Разморило, хотелось уже спать, но сказать об этом казалось невозможным — гость не должен быть чрезмерен в своих притязаниях, он должен подлаживаться к привычкам хозяев, чрезмерность ему положена только в одном — в улыбках и благожелательности.
Знакомые предложили у них и жить, но этого нельзя было допустить. От них и так требовалось самое важное — прописать ее.
Квартиру нашла она на другой же день. Пошла по улице в сторону от базара, глазея по сторонам. За нераспечатываемыми и летом окнами стояли стопки со старою, серой от пыли солью.

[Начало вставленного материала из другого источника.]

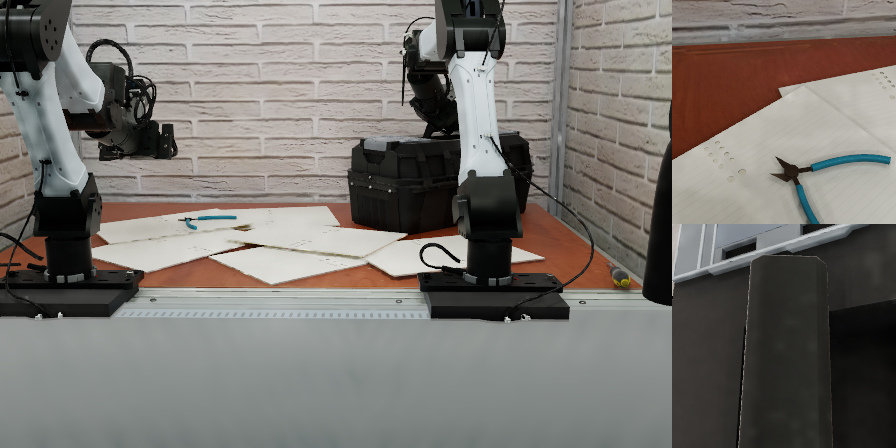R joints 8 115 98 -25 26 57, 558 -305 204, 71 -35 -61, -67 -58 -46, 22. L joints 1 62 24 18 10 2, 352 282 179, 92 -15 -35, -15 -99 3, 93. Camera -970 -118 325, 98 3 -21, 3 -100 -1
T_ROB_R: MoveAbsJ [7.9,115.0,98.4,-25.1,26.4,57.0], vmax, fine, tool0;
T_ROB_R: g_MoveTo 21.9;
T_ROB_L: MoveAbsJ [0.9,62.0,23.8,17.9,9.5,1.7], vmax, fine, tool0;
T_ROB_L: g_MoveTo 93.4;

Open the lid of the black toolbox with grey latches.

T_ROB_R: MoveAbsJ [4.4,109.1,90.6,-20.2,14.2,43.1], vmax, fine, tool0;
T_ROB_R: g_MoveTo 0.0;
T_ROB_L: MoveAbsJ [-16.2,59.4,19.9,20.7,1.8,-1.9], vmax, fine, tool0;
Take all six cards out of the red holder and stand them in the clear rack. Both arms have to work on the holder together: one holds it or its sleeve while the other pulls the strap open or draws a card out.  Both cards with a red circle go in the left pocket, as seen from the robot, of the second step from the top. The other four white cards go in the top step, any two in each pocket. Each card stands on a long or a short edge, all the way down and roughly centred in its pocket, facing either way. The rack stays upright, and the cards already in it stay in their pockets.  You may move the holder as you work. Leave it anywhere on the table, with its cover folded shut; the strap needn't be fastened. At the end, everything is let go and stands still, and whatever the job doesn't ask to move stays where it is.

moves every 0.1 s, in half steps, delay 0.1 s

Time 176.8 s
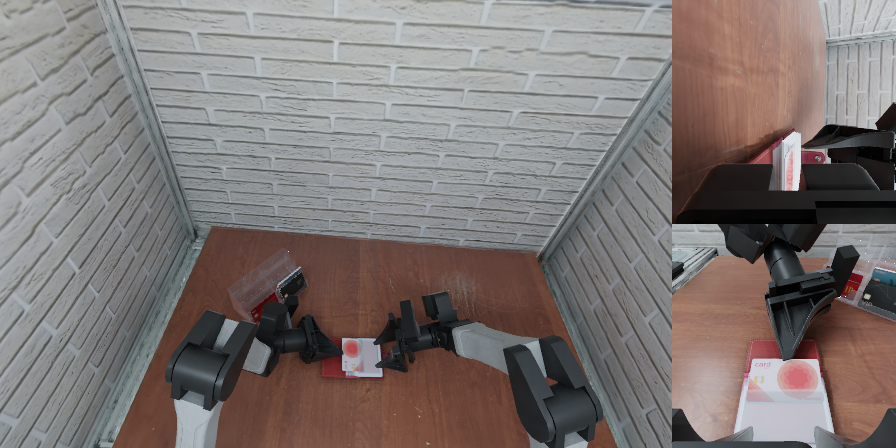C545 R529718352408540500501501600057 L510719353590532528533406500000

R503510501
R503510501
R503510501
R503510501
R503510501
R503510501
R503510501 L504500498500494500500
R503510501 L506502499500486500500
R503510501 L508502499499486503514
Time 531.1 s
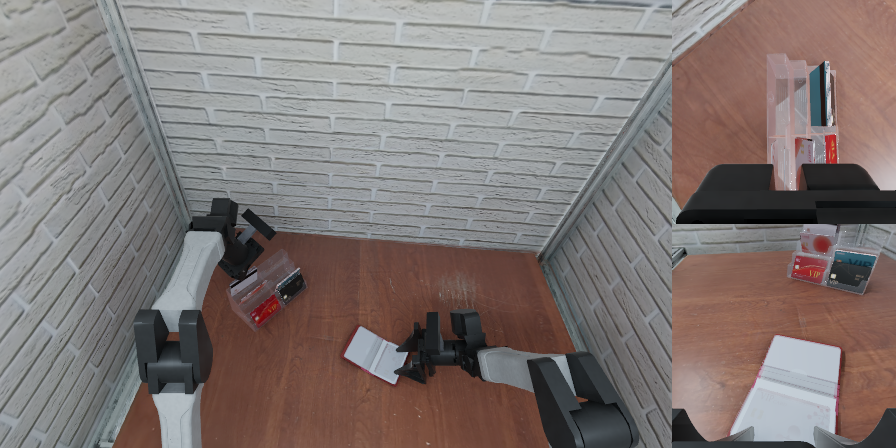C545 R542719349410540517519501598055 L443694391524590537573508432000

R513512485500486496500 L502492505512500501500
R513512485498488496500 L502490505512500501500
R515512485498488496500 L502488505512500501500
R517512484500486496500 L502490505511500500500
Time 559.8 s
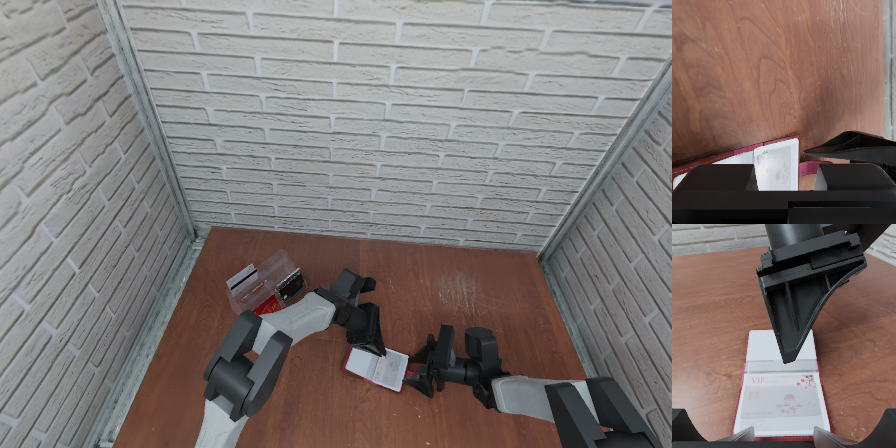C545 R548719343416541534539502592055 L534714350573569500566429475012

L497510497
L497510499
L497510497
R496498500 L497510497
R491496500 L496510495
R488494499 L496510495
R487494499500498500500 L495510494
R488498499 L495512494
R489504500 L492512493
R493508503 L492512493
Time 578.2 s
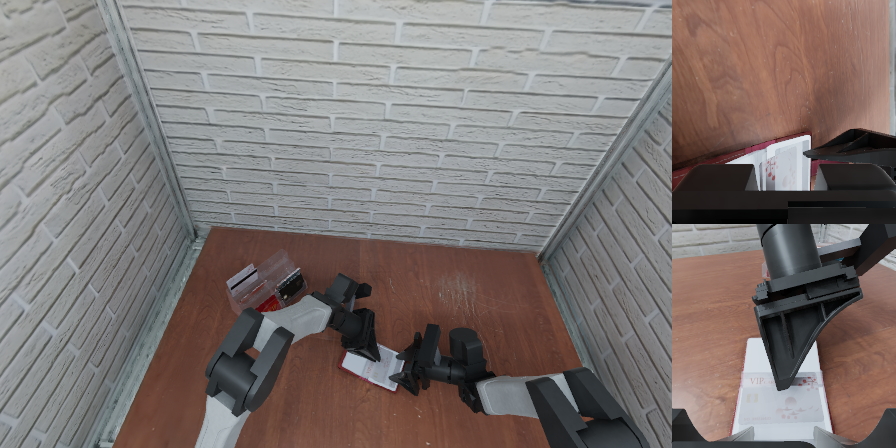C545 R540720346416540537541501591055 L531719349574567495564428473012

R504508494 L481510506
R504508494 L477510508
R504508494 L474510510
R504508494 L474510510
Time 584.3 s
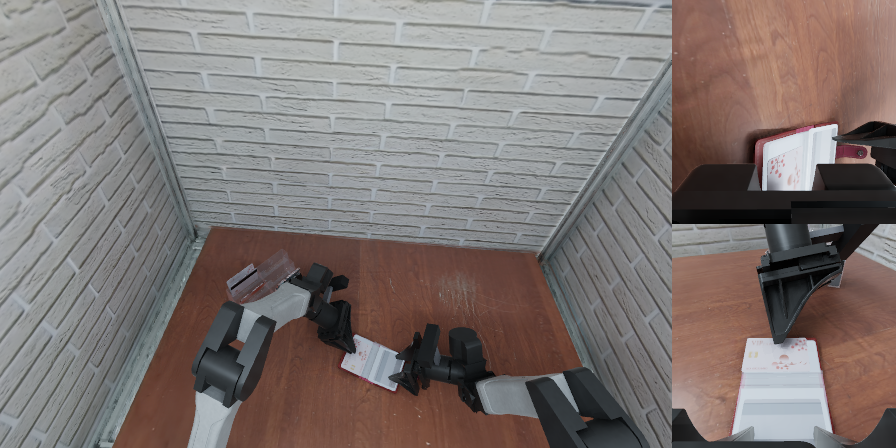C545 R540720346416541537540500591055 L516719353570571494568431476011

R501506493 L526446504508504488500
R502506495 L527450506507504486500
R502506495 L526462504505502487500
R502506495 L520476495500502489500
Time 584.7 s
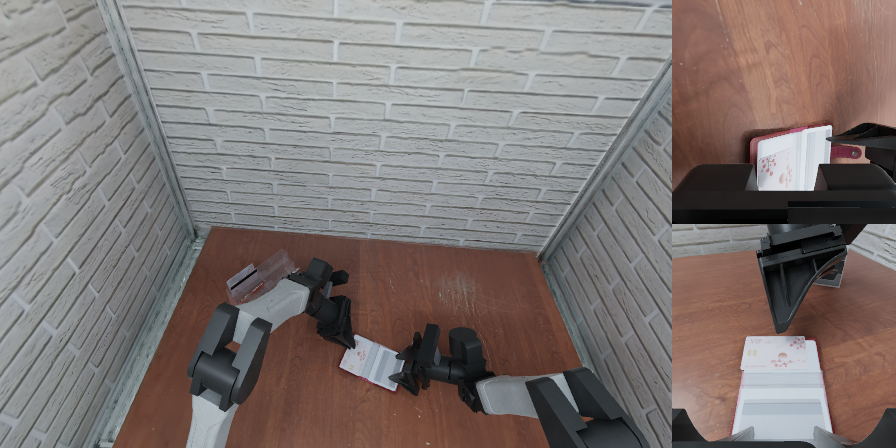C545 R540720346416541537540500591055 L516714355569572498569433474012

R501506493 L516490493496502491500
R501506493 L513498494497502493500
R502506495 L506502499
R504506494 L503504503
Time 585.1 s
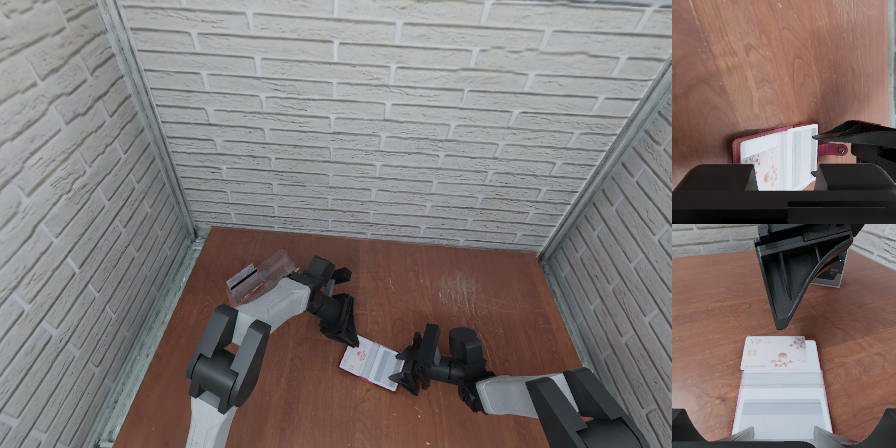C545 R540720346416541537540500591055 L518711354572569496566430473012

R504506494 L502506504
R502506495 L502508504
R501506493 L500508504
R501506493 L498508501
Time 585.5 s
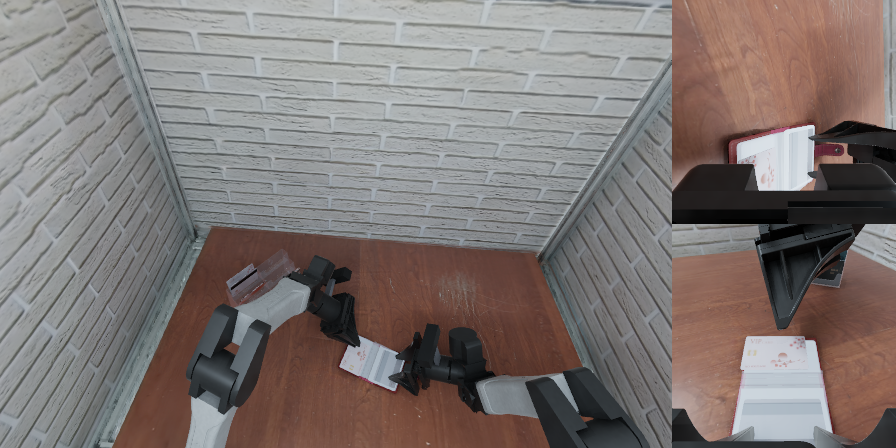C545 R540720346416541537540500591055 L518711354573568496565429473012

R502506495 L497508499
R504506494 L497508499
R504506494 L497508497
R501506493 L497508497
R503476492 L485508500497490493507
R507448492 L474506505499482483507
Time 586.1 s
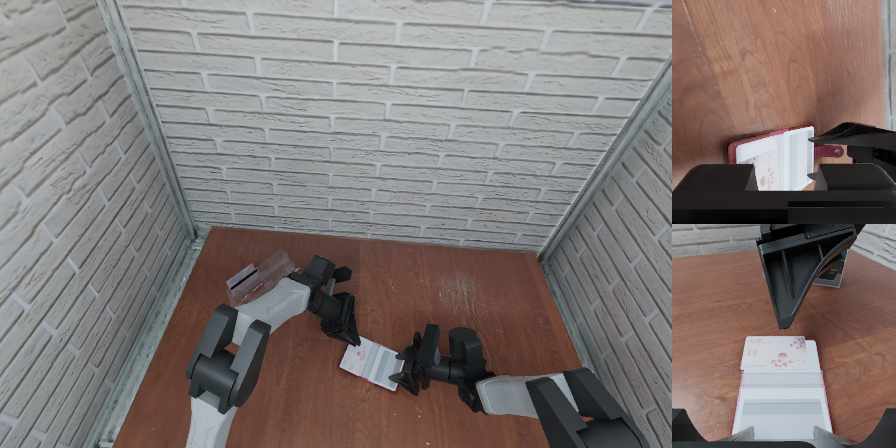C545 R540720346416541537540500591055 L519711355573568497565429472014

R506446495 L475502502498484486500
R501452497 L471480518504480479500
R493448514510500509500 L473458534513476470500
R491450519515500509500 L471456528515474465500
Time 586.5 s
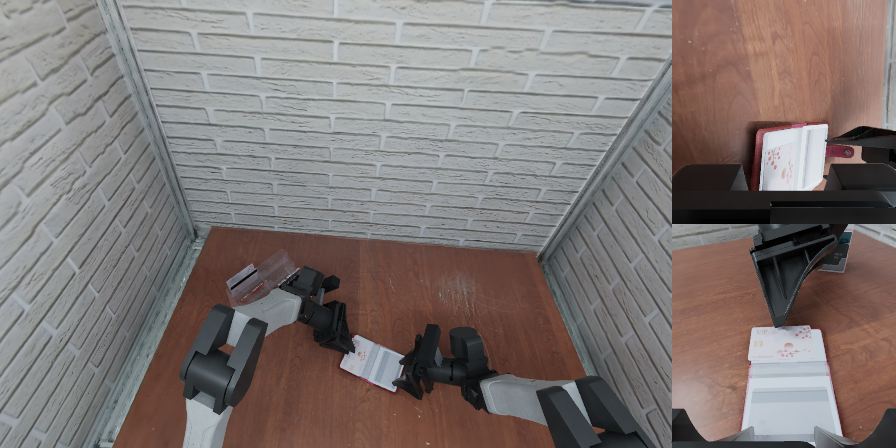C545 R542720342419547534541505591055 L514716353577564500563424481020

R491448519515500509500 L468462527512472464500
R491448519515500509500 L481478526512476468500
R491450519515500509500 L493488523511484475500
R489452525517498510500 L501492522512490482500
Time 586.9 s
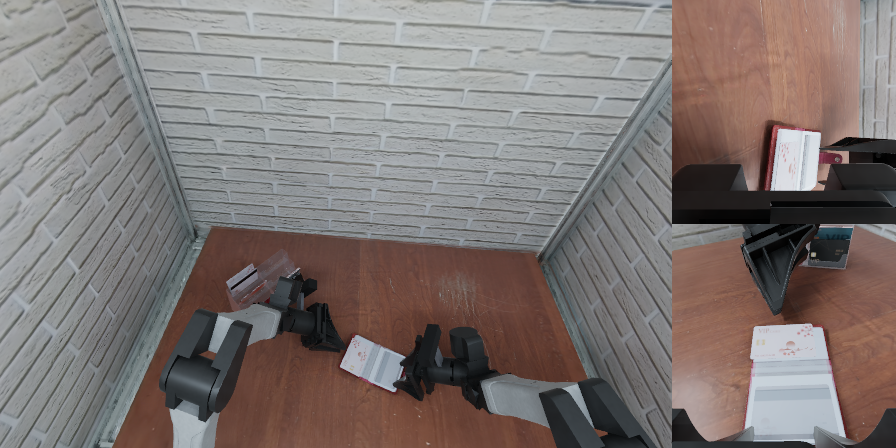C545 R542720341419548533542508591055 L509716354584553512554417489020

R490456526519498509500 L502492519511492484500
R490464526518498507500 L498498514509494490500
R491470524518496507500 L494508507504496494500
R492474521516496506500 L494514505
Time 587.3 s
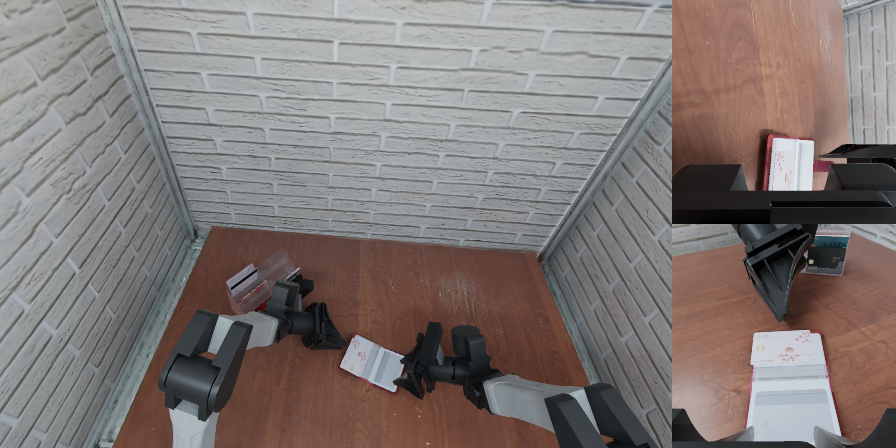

Почти в каждом дворе обветривалась рассыпанная картошка. Свернула в переулок. У первого дома не было никого, и на звонок в калитку не вышли. Во втором и третьем доме ей отказали. У калитки четвертого дома стояла высокая старуха.
— Не пустите на квартиру? — спросила ее Ксения.
— А сколько?
— Я одна.
— Нет.
— Я бы как за двоих платила.
— Нет.
Ну, нет — так нет. Ксения пошла дальше.
— Постой, — окликнула ее старуха. — Подойди. Откуда приехала? Студентка?